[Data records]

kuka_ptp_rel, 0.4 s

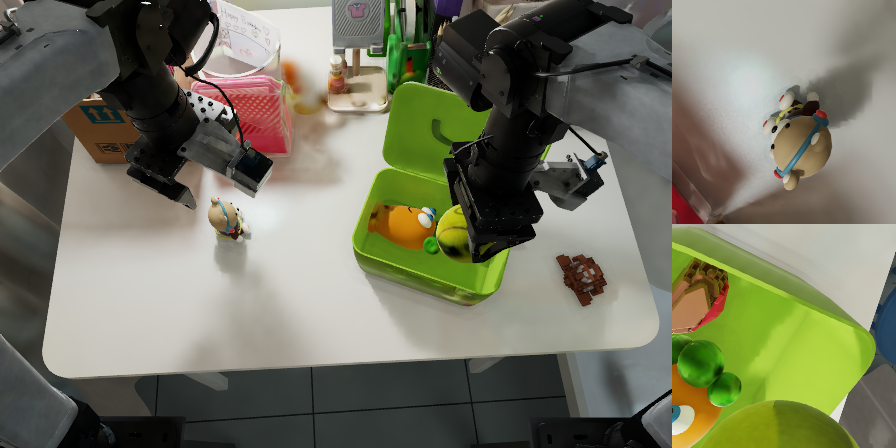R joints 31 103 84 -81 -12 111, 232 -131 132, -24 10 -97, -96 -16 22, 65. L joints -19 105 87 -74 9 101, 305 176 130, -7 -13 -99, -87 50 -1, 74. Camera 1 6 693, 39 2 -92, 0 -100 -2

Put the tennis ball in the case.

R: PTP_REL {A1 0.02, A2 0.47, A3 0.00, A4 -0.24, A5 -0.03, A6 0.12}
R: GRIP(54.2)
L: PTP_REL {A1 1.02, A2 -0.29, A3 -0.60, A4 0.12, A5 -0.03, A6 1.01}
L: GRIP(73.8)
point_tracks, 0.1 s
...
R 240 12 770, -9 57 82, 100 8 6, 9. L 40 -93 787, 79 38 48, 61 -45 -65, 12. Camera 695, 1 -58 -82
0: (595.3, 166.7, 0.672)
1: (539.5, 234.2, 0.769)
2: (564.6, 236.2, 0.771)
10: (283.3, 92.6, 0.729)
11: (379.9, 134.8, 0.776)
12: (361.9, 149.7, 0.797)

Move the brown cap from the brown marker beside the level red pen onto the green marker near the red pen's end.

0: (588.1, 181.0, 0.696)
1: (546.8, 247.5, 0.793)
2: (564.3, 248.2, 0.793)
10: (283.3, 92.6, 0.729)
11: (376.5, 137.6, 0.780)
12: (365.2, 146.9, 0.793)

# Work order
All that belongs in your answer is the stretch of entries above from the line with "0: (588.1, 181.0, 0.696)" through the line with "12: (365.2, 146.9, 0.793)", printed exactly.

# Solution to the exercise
0: (588.1, 181.0, 0.696)
1: (546.8, 247.5, 0.793)
2: (564.3, 248.2, 0.793)
10: (283.3, 92.6, 0.729)
11: (376.5, 137.6, 0.780)
12: (365.2, 146.9, 0.793)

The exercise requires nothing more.